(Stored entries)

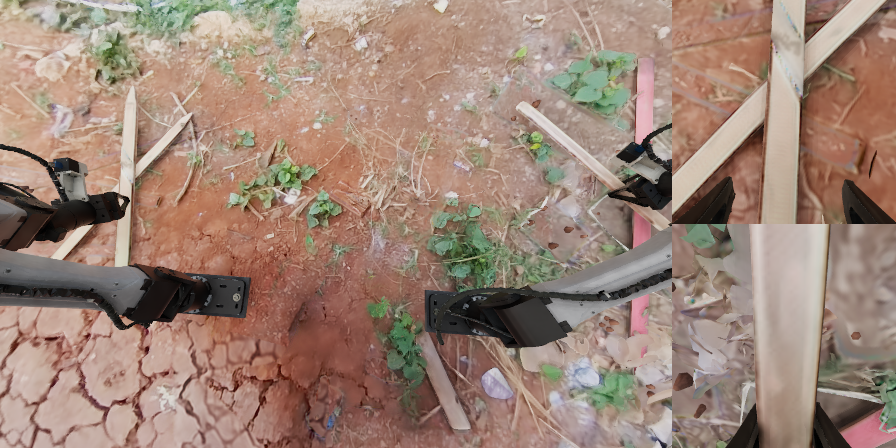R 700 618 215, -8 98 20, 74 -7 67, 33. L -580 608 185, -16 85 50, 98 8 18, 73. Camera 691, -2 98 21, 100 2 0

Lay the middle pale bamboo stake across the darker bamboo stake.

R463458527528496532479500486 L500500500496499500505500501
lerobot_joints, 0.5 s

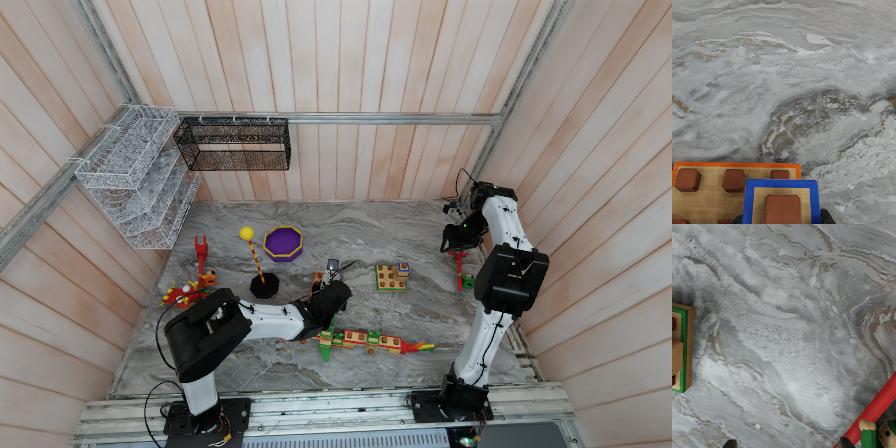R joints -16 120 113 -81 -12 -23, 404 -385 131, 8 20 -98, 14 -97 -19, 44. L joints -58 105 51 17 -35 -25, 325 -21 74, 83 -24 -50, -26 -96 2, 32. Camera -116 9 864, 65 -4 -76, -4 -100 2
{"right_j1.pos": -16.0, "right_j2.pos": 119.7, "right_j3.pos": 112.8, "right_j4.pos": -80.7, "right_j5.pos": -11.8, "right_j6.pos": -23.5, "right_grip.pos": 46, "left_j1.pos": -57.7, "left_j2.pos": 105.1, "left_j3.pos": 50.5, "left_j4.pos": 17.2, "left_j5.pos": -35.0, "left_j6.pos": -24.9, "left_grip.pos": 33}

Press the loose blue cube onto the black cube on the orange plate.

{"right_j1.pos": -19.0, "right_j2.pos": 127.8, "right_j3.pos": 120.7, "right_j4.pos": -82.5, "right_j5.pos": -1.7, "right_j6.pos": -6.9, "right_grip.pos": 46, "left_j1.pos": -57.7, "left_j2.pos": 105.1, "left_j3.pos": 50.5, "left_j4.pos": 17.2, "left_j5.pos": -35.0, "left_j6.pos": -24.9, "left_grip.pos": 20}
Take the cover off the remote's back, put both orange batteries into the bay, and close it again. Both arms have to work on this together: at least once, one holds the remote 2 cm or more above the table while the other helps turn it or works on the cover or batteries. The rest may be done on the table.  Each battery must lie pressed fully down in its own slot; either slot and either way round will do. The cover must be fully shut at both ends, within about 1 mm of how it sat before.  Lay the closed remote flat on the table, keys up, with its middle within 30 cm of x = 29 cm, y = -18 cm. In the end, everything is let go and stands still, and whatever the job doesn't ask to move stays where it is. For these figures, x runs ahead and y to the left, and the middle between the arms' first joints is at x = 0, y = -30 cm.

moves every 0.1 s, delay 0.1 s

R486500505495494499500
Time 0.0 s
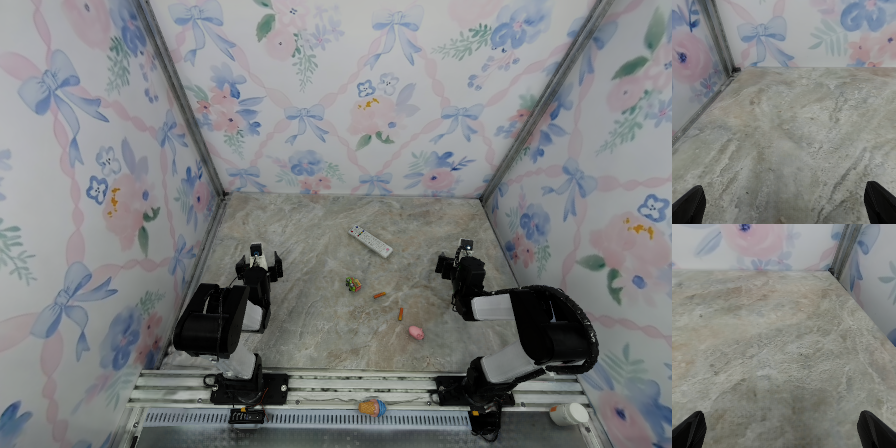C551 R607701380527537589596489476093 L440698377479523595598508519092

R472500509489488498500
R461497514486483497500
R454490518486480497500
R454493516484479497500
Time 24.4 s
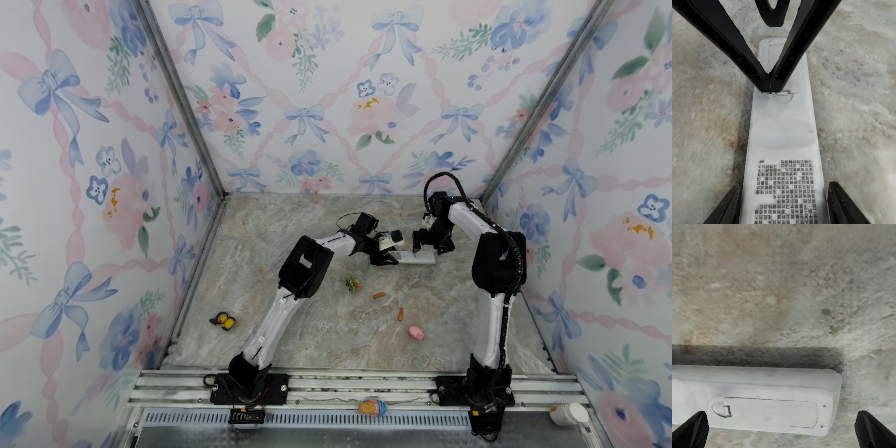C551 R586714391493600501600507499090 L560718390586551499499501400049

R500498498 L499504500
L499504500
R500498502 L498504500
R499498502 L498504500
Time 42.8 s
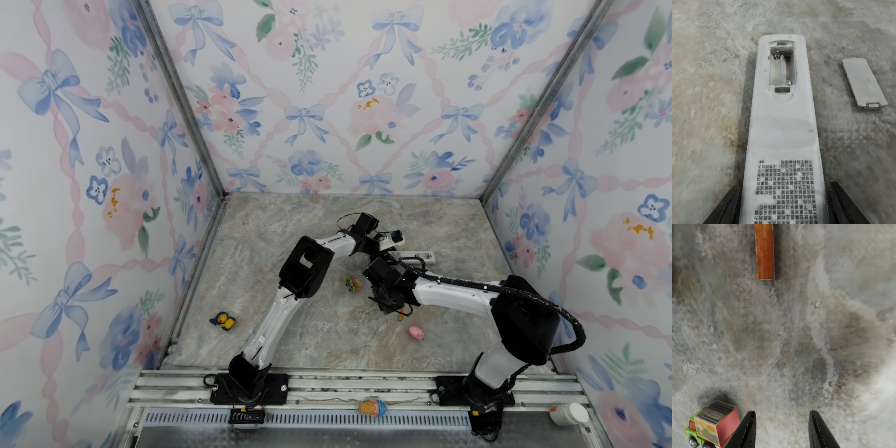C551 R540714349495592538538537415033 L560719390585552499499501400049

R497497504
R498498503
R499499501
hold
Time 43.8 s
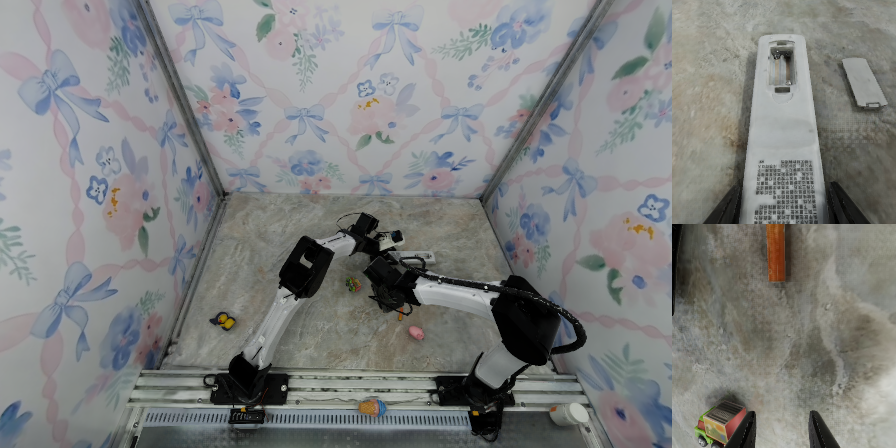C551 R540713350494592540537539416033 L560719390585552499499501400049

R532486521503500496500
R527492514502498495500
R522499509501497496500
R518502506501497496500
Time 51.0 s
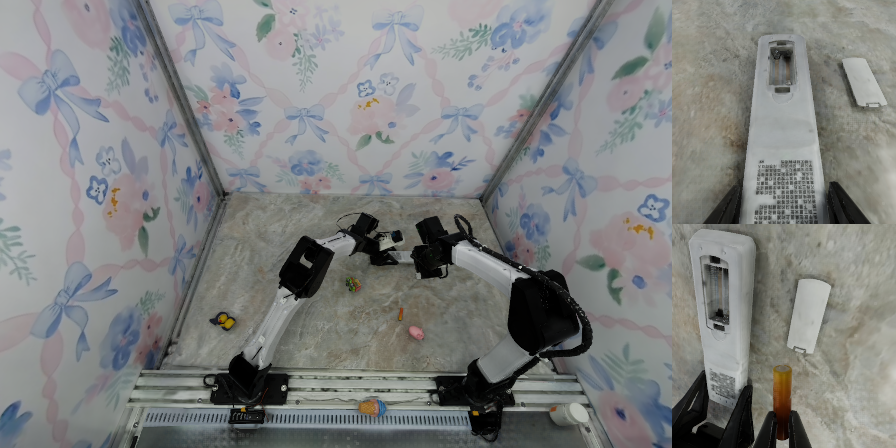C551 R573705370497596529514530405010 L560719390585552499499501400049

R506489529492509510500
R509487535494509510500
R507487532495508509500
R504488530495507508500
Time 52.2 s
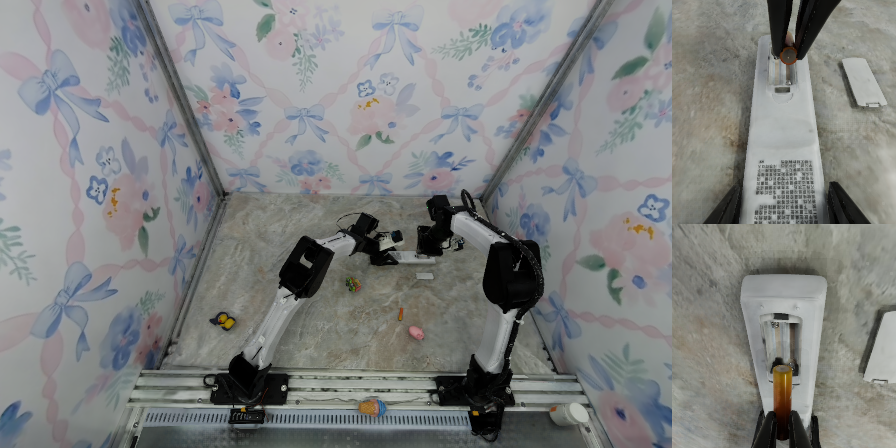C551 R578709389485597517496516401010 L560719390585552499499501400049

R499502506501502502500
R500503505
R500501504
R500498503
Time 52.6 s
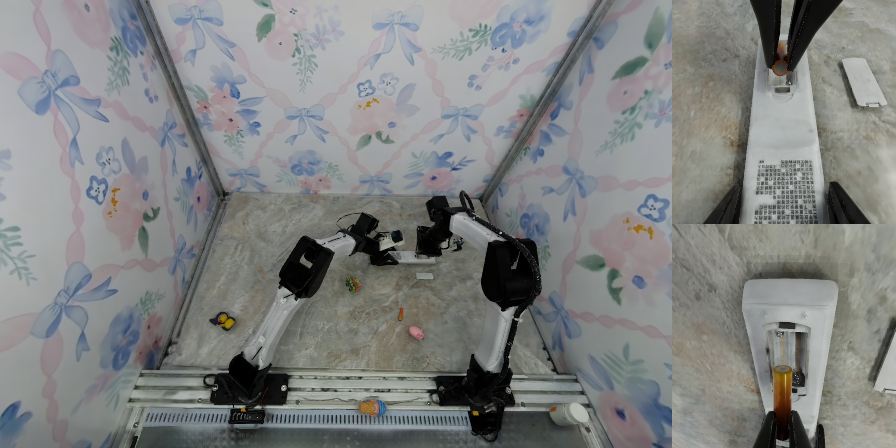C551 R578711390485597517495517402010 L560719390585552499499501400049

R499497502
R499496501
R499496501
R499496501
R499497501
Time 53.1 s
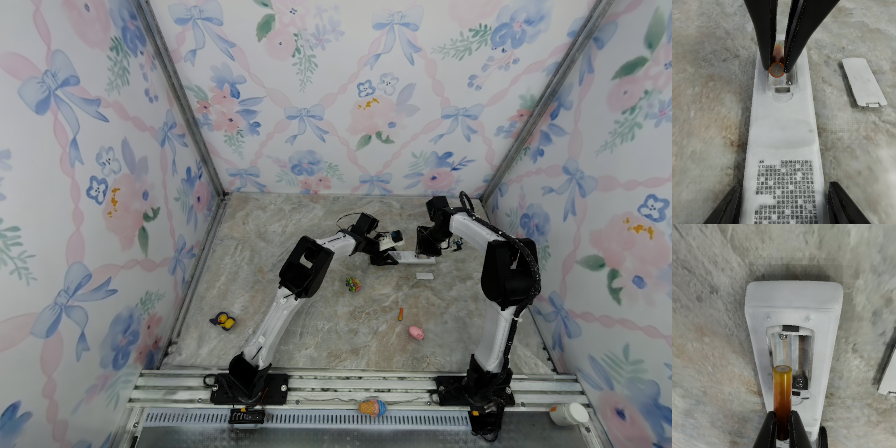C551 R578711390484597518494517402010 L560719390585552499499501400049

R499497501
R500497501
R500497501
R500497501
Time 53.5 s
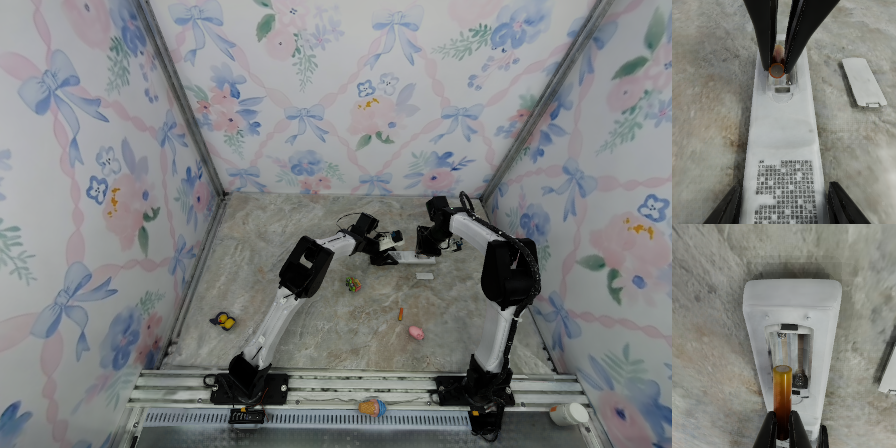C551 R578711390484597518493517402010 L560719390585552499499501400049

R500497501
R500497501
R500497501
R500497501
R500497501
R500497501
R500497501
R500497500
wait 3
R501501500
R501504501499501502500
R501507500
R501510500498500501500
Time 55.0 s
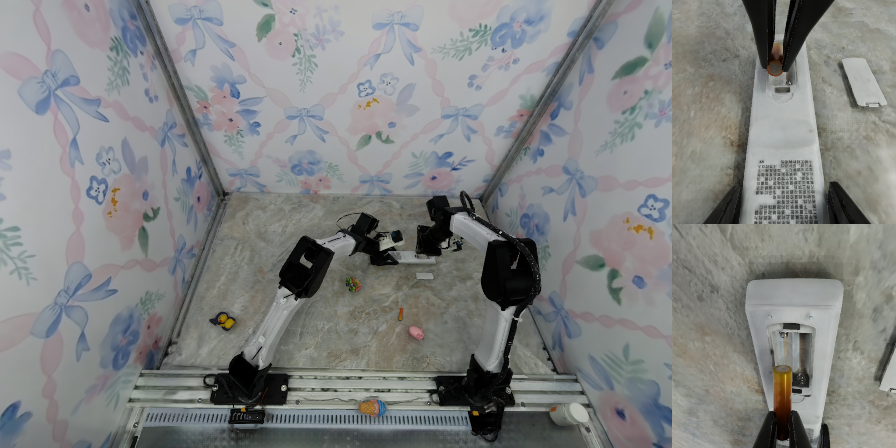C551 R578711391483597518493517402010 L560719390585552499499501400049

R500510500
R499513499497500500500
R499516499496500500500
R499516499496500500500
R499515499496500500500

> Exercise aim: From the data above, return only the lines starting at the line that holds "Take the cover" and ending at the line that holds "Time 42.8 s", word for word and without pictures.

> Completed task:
Take the cover off the remote's back, put both orange batteries into the bay, and close it again. Both arms have to work on this together: at least once, one holds the remote 2 cm or more above the table while the other helps turn it or works on the cover or batteries. The rest may be done on the table.  Each battery must lie pressed fully down in its own slot; either slot and either way round will do. The cover must be fully shut at both ends, within about 1 mm of how it sat before.  Lay the closed remote flat on the table, keys up, with its middle within 30 cm of x = 29 cm, y = -18 cm. In the end, everything is let go and stands still, and whatever the job doesn't ask to move stays where it is. For these figures, x runs ahead and y to the left, and the middle between the arms' first joints is at x = 0, y = -30 cm.

moves every 0.1 s, delay 0.1 s

R486500505495494499500
Time 0.0 s
C551 R607701380527537589596489476093 L440698377479523595598508519092

R472500509489488498500
R461497514486483497500
R454490518486480497500
R454493516484479497500
Time 24.4 s
C551 R586714391493600501600507499090 L560718390586551499499501400049

R500498498 L499504500
L499504500
R500498502 L498504500
R499498502 L498504500
Time 42.8 s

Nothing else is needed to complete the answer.